Fetch AI

Cryptoware
5 min readDec 23, 2021

— By Frederic

One of the most trending technologies of the past few years is AI. It enabled us to automate repetitive tasks and focus on the creative process, thus boosting productivity. Another piece of tech that is booming nowadays is the blockchain, which started as just the bitcoin network. It saw a rise in its use case, especially in the finance sphere, where people started using it to store and manage files in a decentralized method. What if there could be a meeting point between those two fields? Well, that’s exactly what fetch.ai is planning to do. Fetch created a platform that connected IoT devices. It offers smart contracts in Machine Learning and Artificial Intelligence solutions. The best part is that it’s open-source, developers can use its tools to create and deploy commercial models.

If we are to one-day witness mobile robots delivering pizza to our doorstep in a fully autonomous way, then we would need to reimagine the whole process. Fetch found a potential solution by creating a decentralized multi-agent system. Supply chains, autonomous vehicles, and delivery networks all have access to this blockchain to ensure the delivery is completed.

An Actual Application

The delivery system is yet to be developed, but a concrete application is the taxi solution. By using smart contracts, they were successfully able to increase robustness and drastically lower fees. The client can choose his destination and set restrictions like price, duration, or car type. Fetch then matches the client with the best available driver. A smart contract is

created using the Fetch token between them. Once the driver has picked up the passenger, both agents can monitor their location to make sure the contract is being fulfilled. Once they reach their destination, and the smart contract conditions are met, the agent confirms and the funds in FET are automatically transferred. A decentralized network means that there is no central point of failure and no centralized company is holding your information. The downside of not having a company managing this is the potential risks due to the driver’s unknown identity, they don’t go through a screening, so the client will make his choice based on the community’s feedback.

We won’t dig deeper into every service Fetch is providing, some other examples include Smart Cities, Commodity exchange & decentralized finance, Collective Learning, and Smart parking & congestion solution. They are automating smart contracts that are available on the blockchain and making them accessible to the majority of the people, who can’t code a smart contract, and practically don’t have to.

The $FET Token

Fetch’s Utility Token is called FET, it’s the key to unlocking and using the Fetch ecosystem. At the time of writing this article, it has a total supply of 1.2b, nearly 65% of it is in circulation. It is available on the biggest crypto trading platforms like Binance and Coinbase. They are also providing a staking solution with a 10% APY, where you can grow your bag of FET by providing liquidity to the applications. FET uses a proof of stake mechanism, where nodes are validated by staking FET tokens. This token is required to find, create, deploy and train agents and is essential for smart contracts.

How Agents Works

The technology is inspired by a multi-agent system approach, where the problem is solved on multiple levels while using autonomous software agents. Those agents can perform

real-world actions to meet their objectives. The combination of those agents’ actions leads to the achievement of the general goal. Fetch is implementing this technology using blockchain, to achieve tasks that wouldn’t be possible otherwise, in domains like finance, transportation, or supply chain.

Fetch technology stack involves four distinct elements:

● The Agent Framework, which provides modular and reusable components for building multi-agent systems.

● The Open Economic Framework provides search and discovery functions to enable agents to find each other along with peer-to-peer networking tools for routing messages between agents.

● The Agent Metropolis is a collection of smart contracts that run on a WebAssembly (WASM) VM and that maintain an immutable record of agreements between agents and provide a variety of services to support agent applications.

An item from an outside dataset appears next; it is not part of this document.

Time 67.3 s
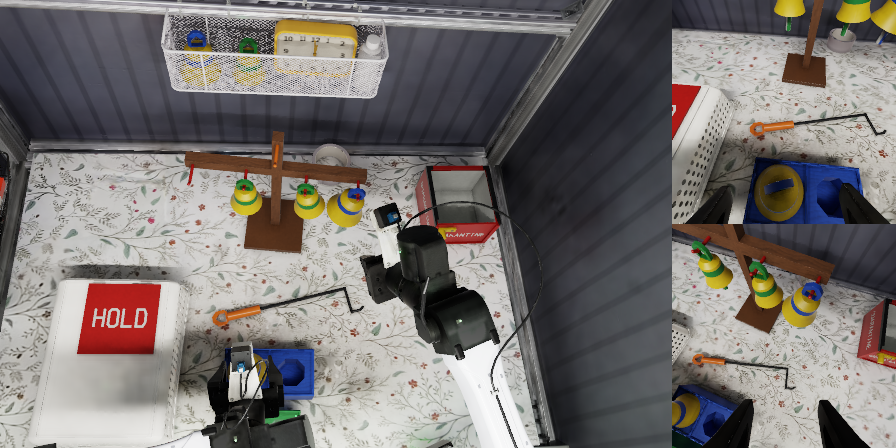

● The Fetch.ai Blockchain combines novel multi-party cryptography and game theory to provide secure, censorship-resistant consensus and other features such as rapid chain-syncing to support agent applications.

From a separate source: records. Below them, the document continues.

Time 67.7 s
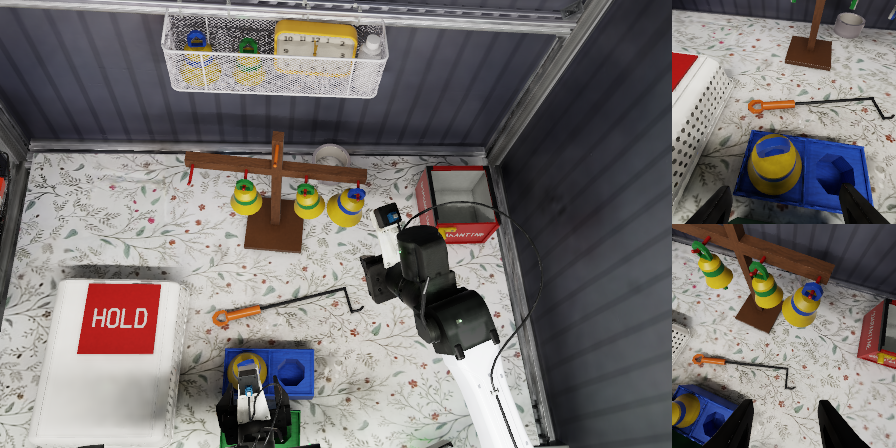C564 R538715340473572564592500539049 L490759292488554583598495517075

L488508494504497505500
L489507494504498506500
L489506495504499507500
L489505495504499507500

Staking is supported on the Fetch blockchain, in addition to a variety of services like governance and identity, which are essential to the deployment of agent applications, by providing liquidity. Cosmos-SDK is the blockchain’s base, which offers token interoperability with other chains like Ethereum and Binance Smart Chain.

An Autonomous Economic Agent represents an individual, organization, or object and looks after its interests. Agents act independently of constant input from their owners and autonomously execute actions to achieve their prescribed goals. Their purpose is to create economic value for you, their owner, in clearly defined domains.

An Autonomous Economic Agent represents an individual, organization, or object and looks after its interests. Agents act independently of constant input from their owners and autonomously execute actions to achieve their prescribed goals. Their purpose is to create economic value for you, their owner, in clearly defined domains.

Where It Could Revolutionize the AI Sphere

If a developer is planning to build and train a machine learning model, he’s probably going to need huge resources, like graphic cards, and somewhere to store the data. We reached a point where the go-to solution is in the hands of a few players like AWS or Microsoft. They have enough power to provide competitive prices, but developers are restricted to working within their system and adapting the application to their specifications. That’s where fetch

could come in handy, by decentralizing this whole training process. Some possible debatable points could be companies’ will to share their private data on the blockchain, or the computing power needed to train the models in a decentralized way.